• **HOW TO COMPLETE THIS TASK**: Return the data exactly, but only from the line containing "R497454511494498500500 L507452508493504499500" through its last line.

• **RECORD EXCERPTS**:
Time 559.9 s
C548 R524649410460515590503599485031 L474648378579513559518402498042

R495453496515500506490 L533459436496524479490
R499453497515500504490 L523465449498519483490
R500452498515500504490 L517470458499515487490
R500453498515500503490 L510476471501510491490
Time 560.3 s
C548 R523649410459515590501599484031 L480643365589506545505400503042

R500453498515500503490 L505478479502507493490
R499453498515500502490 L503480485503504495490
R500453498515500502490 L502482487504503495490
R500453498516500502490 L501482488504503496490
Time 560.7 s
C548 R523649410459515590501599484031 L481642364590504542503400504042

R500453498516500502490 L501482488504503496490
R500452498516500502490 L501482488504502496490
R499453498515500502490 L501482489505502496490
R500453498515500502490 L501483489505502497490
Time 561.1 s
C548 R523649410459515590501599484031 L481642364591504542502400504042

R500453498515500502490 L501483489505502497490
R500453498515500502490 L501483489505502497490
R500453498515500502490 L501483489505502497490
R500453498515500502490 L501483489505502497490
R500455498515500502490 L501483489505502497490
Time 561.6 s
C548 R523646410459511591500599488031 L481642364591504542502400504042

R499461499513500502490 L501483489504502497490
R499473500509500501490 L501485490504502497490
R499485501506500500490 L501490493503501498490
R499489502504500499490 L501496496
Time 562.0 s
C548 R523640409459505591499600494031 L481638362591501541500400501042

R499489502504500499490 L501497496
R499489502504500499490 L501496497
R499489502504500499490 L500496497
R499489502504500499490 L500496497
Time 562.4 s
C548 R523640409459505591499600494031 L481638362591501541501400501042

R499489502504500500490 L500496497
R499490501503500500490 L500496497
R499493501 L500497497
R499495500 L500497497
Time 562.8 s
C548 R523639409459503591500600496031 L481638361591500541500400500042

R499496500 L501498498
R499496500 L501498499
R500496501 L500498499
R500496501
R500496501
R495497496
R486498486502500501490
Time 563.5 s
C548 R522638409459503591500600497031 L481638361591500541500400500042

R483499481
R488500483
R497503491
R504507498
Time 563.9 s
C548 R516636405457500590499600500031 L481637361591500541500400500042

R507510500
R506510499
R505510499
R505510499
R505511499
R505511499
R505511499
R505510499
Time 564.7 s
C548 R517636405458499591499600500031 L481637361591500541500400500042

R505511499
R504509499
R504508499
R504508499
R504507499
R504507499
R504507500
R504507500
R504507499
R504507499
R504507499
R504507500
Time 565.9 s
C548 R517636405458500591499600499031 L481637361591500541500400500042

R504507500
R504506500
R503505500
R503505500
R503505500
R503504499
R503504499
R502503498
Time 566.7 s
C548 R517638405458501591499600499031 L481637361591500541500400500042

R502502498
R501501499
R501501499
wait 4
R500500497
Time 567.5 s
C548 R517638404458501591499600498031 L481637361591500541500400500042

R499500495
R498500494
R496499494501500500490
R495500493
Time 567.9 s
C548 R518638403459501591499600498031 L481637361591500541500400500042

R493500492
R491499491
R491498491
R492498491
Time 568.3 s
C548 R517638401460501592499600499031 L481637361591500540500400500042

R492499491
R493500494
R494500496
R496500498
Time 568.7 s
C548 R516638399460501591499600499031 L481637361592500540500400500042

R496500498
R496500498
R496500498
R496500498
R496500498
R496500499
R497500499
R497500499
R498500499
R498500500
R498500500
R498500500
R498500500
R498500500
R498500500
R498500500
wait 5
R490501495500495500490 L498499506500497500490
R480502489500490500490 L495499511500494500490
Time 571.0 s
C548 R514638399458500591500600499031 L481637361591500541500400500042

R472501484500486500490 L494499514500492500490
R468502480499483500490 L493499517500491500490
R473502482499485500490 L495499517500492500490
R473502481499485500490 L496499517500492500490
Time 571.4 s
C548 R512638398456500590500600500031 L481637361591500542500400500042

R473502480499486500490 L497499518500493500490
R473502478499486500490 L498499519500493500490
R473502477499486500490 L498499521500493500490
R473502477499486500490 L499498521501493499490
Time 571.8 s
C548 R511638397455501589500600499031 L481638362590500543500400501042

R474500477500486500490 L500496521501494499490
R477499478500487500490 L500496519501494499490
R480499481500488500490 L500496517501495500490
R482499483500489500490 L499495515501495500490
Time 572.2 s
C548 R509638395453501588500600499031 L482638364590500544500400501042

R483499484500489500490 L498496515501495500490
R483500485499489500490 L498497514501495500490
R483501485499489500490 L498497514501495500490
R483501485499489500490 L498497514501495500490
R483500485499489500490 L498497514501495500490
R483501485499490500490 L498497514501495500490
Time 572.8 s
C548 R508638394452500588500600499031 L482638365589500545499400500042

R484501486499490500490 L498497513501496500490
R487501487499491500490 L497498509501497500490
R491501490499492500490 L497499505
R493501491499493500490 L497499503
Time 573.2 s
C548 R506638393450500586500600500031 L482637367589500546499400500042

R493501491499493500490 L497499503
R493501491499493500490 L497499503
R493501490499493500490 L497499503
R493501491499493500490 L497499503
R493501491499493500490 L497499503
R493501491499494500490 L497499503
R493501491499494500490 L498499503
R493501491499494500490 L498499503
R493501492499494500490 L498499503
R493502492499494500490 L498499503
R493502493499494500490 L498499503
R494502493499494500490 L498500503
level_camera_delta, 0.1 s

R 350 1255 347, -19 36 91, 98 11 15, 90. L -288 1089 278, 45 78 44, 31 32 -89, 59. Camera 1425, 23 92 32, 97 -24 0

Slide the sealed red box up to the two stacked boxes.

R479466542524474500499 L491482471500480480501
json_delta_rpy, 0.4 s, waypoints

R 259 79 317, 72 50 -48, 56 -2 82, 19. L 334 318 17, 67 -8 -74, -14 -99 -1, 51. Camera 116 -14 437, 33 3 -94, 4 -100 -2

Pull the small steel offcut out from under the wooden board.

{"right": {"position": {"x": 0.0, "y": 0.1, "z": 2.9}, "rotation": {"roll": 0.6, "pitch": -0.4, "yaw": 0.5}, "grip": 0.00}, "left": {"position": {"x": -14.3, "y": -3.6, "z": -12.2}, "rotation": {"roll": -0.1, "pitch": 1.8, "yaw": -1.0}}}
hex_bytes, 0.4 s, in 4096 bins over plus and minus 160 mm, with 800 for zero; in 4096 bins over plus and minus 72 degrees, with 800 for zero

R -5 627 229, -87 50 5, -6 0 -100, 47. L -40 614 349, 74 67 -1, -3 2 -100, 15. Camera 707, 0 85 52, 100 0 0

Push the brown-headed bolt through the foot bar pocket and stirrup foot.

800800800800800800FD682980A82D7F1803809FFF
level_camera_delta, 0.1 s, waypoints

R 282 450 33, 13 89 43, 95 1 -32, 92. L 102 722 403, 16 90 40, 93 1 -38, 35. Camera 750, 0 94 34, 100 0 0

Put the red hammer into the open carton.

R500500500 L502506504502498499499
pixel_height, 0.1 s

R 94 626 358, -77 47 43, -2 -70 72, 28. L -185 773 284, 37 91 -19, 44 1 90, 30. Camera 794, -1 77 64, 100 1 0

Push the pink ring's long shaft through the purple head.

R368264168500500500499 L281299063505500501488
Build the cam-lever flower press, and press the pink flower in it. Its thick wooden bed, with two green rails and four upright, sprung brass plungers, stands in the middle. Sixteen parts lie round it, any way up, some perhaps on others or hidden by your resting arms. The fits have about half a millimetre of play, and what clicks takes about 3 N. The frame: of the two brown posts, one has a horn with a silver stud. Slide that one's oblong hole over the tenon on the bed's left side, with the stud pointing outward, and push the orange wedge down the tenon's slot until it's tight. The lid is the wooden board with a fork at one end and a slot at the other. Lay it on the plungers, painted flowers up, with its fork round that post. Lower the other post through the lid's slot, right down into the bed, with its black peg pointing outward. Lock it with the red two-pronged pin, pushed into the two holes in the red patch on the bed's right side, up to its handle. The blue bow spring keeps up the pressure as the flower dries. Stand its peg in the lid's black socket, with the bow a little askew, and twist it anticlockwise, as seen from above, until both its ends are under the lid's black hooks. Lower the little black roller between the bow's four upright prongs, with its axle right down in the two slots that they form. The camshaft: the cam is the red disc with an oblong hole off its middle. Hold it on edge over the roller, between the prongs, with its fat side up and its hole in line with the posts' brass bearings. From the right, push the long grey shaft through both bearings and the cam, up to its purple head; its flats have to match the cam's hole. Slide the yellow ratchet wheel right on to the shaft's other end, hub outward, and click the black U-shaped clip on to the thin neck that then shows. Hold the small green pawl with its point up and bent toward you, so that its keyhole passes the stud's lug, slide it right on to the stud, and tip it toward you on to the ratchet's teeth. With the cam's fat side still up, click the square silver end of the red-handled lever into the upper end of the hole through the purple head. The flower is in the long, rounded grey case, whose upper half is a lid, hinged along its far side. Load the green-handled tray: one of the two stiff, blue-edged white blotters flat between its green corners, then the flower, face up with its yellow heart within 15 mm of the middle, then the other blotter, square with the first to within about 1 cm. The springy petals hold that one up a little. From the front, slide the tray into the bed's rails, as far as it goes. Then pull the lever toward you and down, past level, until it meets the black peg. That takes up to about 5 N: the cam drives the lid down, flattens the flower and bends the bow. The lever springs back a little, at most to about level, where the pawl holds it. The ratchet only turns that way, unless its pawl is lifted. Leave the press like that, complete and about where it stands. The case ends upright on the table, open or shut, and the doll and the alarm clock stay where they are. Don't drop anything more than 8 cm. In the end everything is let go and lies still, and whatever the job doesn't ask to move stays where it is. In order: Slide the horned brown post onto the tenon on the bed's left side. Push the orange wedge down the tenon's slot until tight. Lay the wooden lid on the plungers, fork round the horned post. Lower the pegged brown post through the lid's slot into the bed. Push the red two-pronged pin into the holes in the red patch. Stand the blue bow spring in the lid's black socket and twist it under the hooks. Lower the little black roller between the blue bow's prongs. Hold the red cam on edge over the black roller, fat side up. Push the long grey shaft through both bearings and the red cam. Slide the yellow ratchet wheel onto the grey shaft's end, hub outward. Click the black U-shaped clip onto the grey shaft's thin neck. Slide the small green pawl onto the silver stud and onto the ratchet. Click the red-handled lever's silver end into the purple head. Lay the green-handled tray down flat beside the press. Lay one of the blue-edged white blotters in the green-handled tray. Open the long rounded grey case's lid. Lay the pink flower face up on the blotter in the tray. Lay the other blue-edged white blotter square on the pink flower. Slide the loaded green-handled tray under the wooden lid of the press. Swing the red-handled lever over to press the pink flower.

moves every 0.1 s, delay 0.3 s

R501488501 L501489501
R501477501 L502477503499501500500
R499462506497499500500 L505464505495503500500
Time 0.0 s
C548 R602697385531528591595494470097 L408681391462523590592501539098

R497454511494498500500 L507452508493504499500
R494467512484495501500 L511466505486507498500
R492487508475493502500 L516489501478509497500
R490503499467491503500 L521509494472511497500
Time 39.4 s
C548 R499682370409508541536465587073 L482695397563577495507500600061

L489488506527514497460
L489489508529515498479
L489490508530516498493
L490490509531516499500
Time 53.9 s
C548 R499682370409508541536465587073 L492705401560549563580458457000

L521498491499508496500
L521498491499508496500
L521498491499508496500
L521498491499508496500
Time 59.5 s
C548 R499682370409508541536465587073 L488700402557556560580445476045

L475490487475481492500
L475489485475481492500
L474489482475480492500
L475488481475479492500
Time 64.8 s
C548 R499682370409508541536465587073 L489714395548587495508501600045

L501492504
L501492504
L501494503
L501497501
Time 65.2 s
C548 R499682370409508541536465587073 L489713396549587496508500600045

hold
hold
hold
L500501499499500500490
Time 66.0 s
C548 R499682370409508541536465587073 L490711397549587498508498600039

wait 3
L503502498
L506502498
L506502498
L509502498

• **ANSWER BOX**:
R497454511494498500500 L507452508493504499500
R494467512484495501500 L511466505486507498500
R492487508475493502500 L516489501478509497500
R490503499467491503500 L521509494472511497500
Time 39.4 s
C548 R499682370409508541536465587073 L482695397563577495507500600061

L489488506527514497460
L489489508529515498479
L489490508530516498493
L490490509531516499500
Time 53.9 s
C548 R499682370409508541536465587073 L492705401560549563580458457000

L521498491499508496500
L521498491499508496500
L521498491499508496500
L521498491499508496500
Time 59.5 s
C548 R499682370409508541536465587073 L488700402557556560580445476045

L475490487475481492500
L475489485475481492500
L474489482475480492500
L475488481475479492500
Time 64.8 s
C548 R499682370409508541536465587073 L489714395548587495508501600045

L501492504
L501492504
L501494503
L501497501
Time 65.2 s
C548 R499682370409508541536465587073 L489713396549587496508500600045

hold
hold
hold
L500501499499500500490
Time 66.0 s
C548 R499682370409508541536465587073 L490711397549587498508498600039

wait 3
L503502498
L506502498
L506502498
L509502498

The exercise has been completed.